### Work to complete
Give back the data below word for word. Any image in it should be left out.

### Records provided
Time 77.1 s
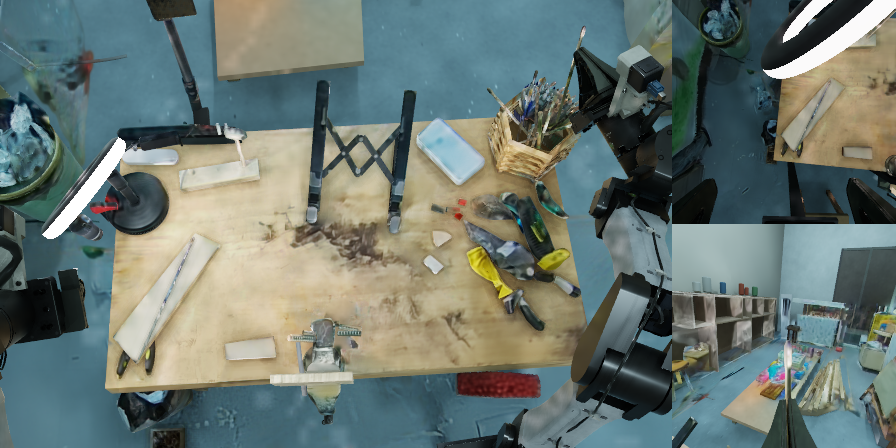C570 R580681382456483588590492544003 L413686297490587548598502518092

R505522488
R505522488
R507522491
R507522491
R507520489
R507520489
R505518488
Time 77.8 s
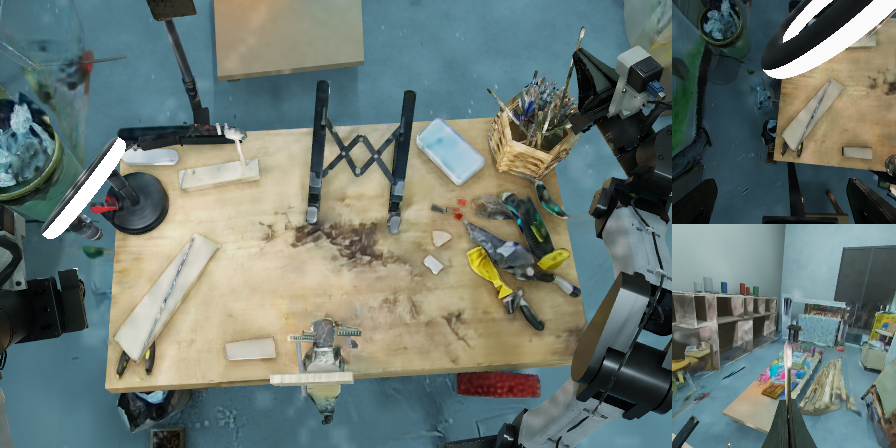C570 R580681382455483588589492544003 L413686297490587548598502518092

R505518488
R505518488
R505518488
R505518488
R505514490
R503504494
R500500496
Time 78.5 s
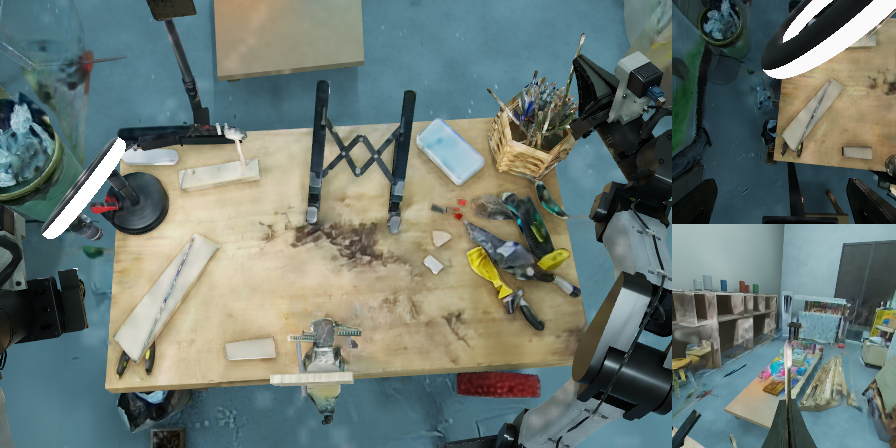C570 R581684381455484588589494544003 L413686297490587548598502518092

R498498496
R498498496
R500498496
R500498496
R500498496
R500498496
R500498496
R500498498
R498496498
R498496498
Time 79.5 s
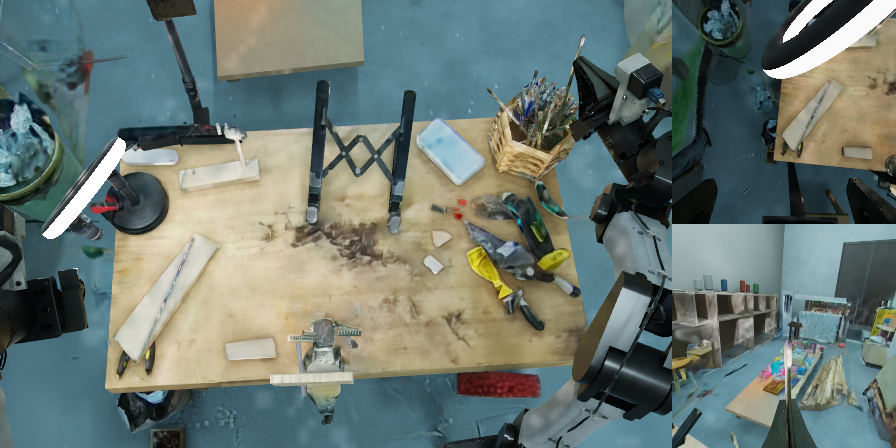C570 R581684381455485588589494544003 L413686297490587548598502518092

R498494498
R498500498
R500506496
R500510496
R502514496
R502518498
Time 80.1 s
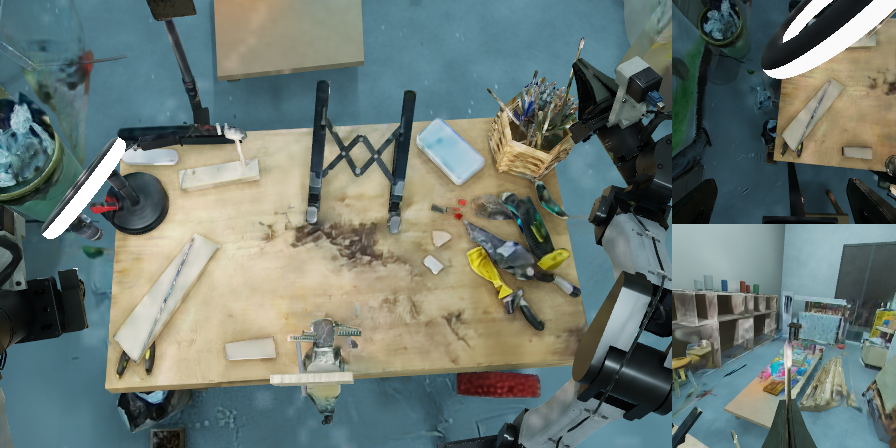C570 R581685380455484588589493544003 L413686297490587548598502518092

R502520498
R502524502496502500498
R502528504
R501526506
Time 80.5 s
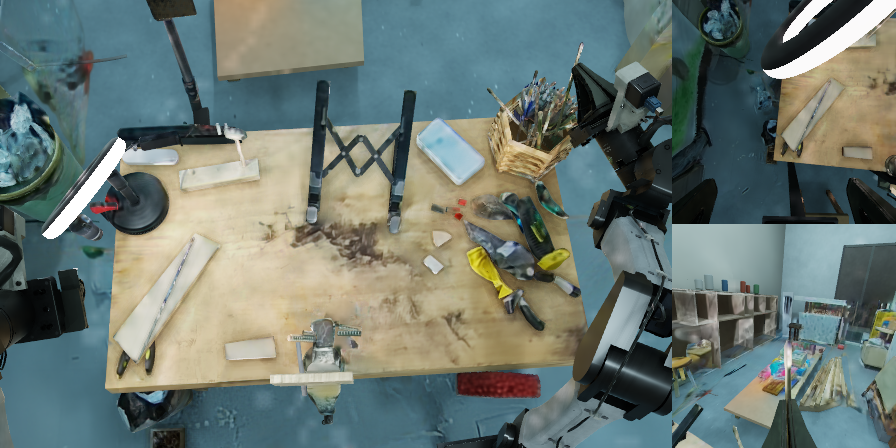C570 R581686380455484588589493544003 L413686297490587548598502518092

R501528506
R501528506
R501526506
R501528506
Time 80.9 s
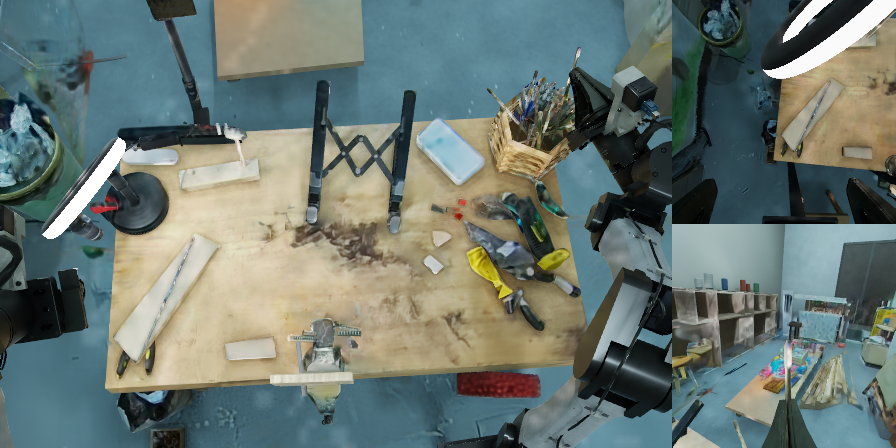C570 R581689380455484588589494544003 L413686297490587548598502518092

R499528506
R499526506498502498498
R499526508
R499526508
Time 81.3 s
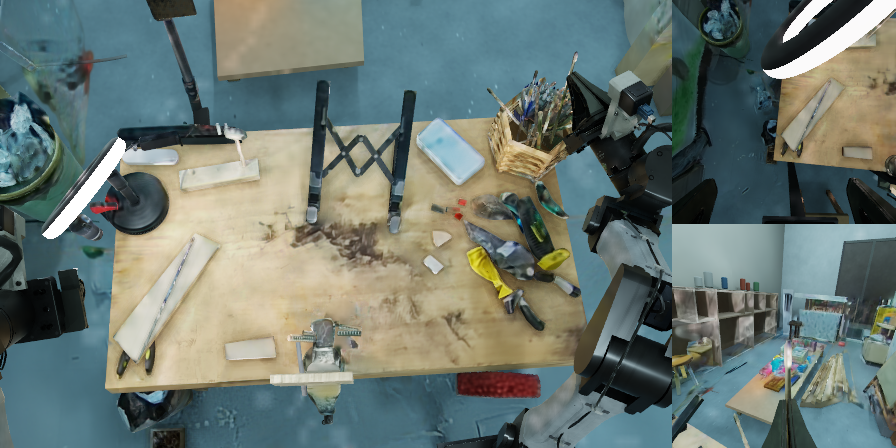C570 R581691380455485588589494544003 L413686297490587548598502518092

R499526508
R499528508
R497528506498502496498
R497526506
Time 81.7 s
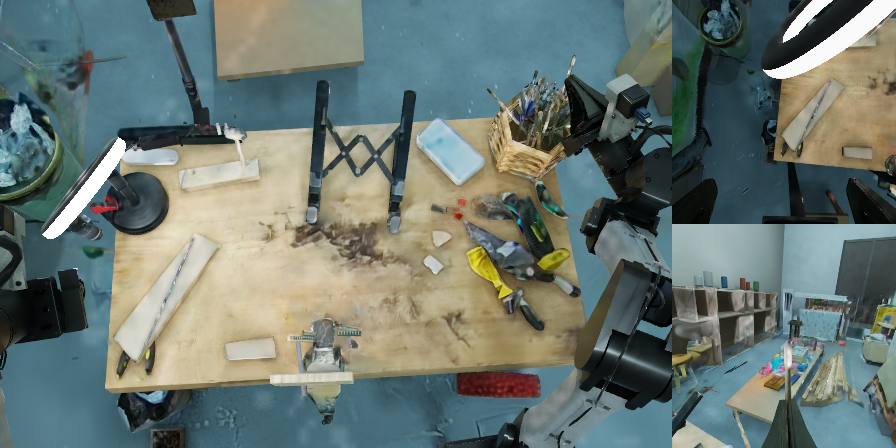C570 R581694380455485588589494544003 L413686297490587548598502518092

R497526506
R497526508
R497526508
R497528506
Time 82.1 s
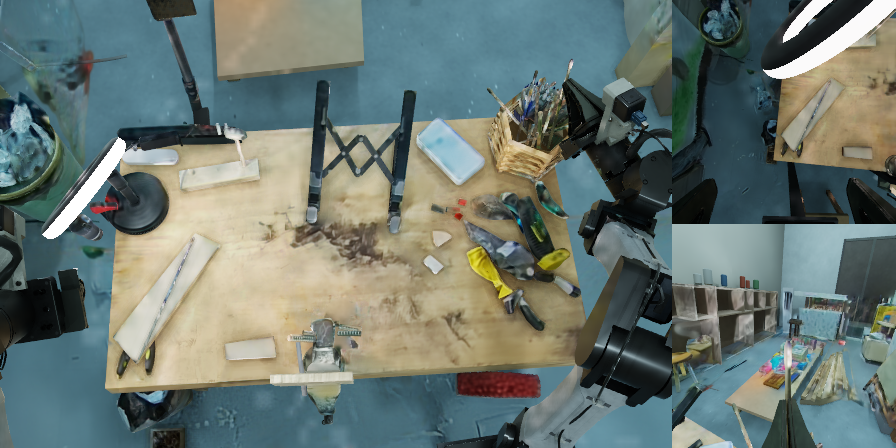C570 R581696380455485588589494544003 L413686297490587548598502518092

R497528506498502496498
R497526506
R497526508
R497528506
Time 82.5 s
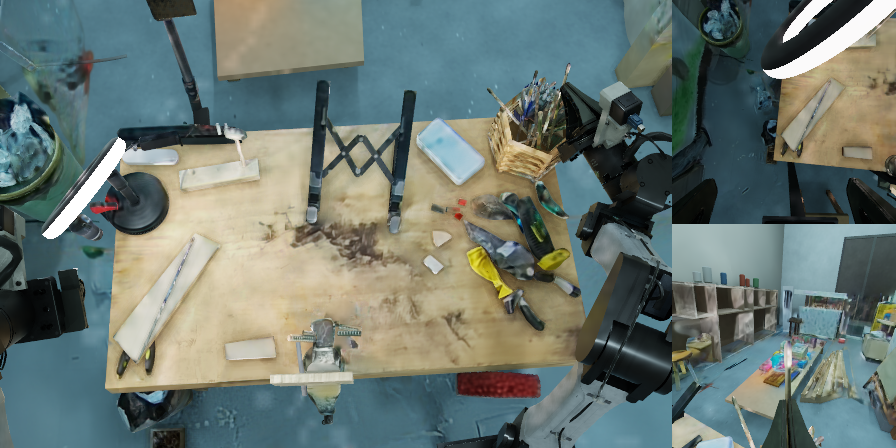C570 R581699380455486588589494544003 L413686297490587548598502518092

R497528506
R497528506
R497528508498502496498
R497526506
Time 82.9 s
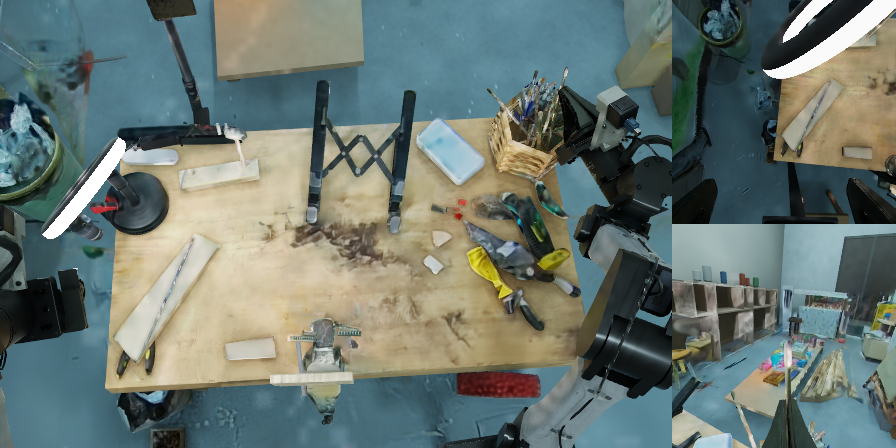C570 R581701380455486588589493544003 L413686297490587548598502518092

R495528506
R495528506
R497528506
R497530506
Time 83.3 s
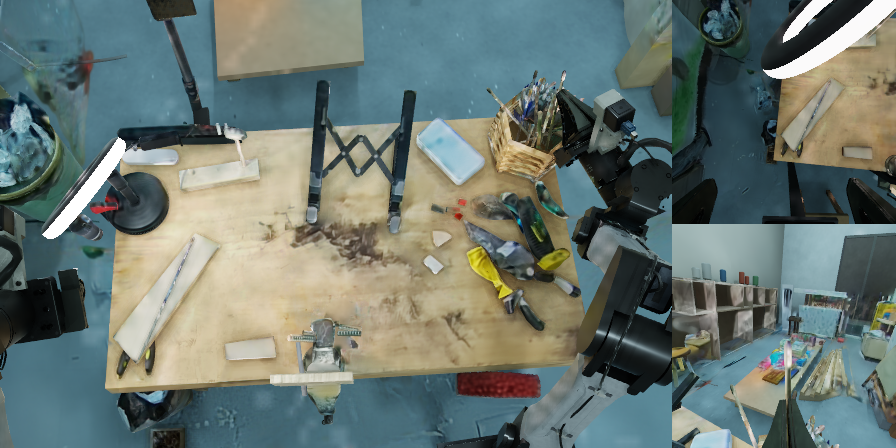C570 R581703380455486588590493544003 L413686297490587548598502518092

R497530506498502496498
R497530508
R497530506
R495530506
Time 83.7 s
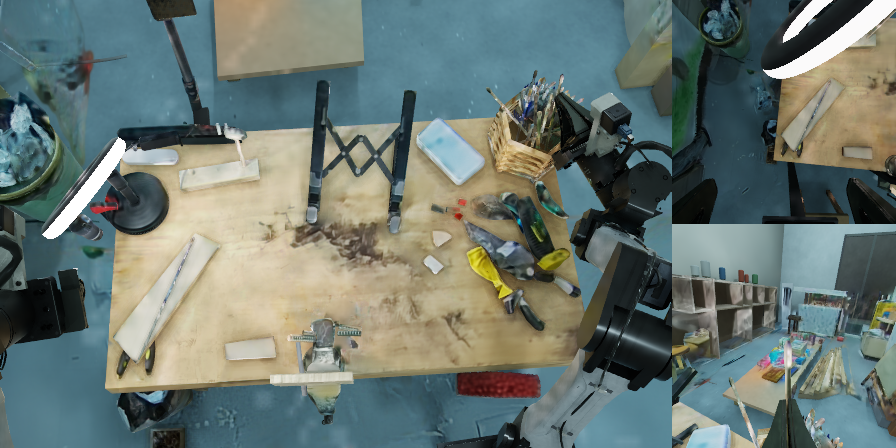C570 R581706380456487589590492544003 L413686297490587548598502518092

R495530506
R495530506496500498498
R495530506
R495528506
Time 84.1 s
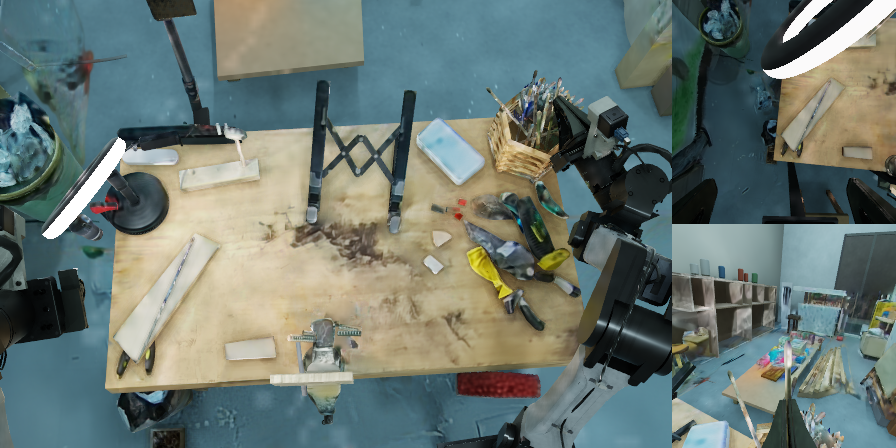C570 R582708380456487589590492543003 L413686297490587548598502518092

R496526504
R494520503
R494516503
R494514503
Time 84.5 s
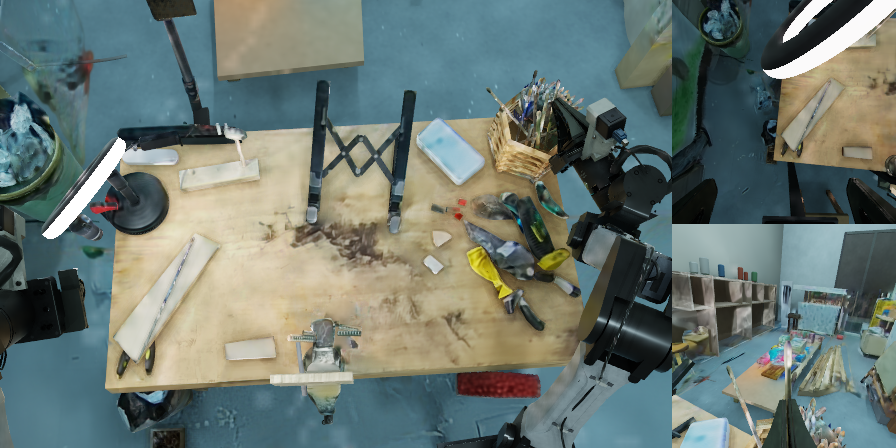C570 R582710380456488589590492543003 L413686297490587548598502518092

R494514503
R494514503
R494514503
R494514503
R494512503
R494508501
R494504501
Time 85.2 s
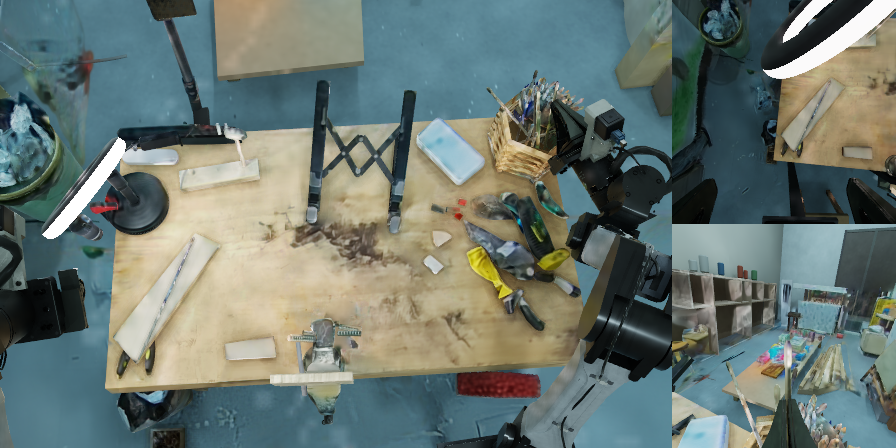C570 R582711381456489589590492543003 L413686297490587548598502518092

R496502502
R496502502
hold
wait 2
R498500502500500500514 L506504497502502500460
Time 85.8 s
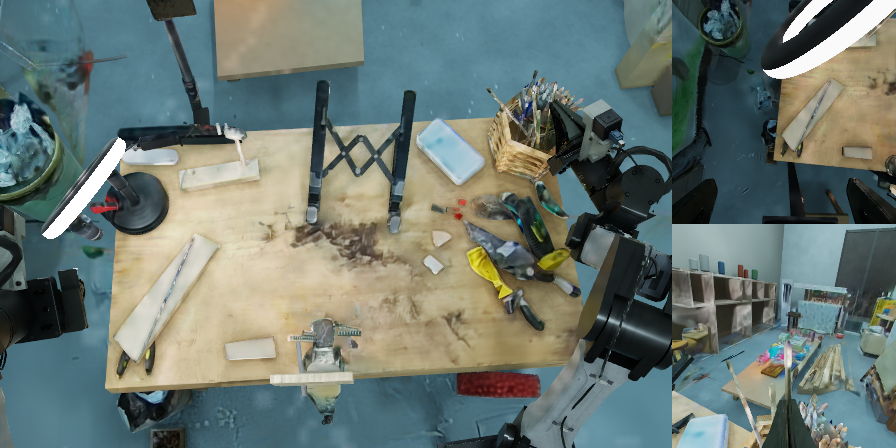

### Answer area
Time 77.1 s
C570 R580681382456483588590492544003 L413686297490587548598502518092

R505522488
R505522488
R507522491
R507522491
R507520489
R507520489
R505518488
Time 77.8 s
C570 R580681382455483588589492544003 L413686297490587548598502518092

R505518488
R505518488
R505518488
R505518488
R505514490
R503504494
R500500496
Time 78.5 s
C570 R581684381455484588589494544003 L413686297490587548598502518092

R498498496
R498498496
R500498496
R500498496
R500498496
R500498496
R500498496
R500498498
R498496498
R498496498
Time 79.5 s
C570 R581684381455485588589494544003 L413686297490587548598502518092

R498494498
R498500498
R500506496
R500510496
R502514496
R502518498
Time 80.1 s
C570 R581685380455484588589493544003 L413686297490587548598502518092

R502520498
R502524502496502500498
R502528504
R501526506
Time 80.5 s
C570 R581686380455484588589493544003 L413686297490587548598502518092

R501528506
R501528506
R501526506
R501528506
Time 80.9 s
C570 R581689380455484588589494544003 L413686297490587548598502518092

R499528506
R499526506498502498498
R499526508
R499526508
Time 81.3 s
C570 R581691380455485588589494544003 L413686297490587548598502518092

R499526508
R499528508
R497528506498502496498
R497526506
Time 81.7 s
C570 R581694380455485588589494544003 L413686297490587548598502518092

R497526506
R497526508
R497526508
R497528506
Time 82.1 s
C570 R581696380455485588589494544003 L413686297490587548598502518092

R497528506498502496498
R497526506
R497526508
R497528506
Time 82.5 s
C570 R581699380455486588589494544003 L413686297490587548598502518092

R497528506
R497528506
R497528508498502496498
R497526506
Time 82.9 s
C570 R581701380455486588589493544003 L413686297490587548598502518092

R495528506
R495528506
R497528506
R497530506
Time 83.3 s
C570 R581703380455486588590493544003 L413686297490587548598502518092

R497530506498502496498
R497530508
R497530506
R495530506
Time 83.7 s
C570 R581706380456487589590492544003 L413686297490587548598502518092

R495530506
R495530506496500498498
R495530506
R495528506
Time 84.1 s
C570 R582708380456487589590492543003 L413686297490587548598502518092

R496526504
R494520503
R494516503
R494514503
Time 84.5 s
C570 R582710380456488589590492543003 L413686297490587548598502518092

R494514503
R494514503
R494514503
R494514503
R494512503
R494508501
R494504501
Time 85.2 s
C570 R582711381456489589590492543003 L413686297490587548598502518092

R496502502
R496502502
hold
wait 2
R498500502500500500514 L506504497502502500460
Time 85.8 s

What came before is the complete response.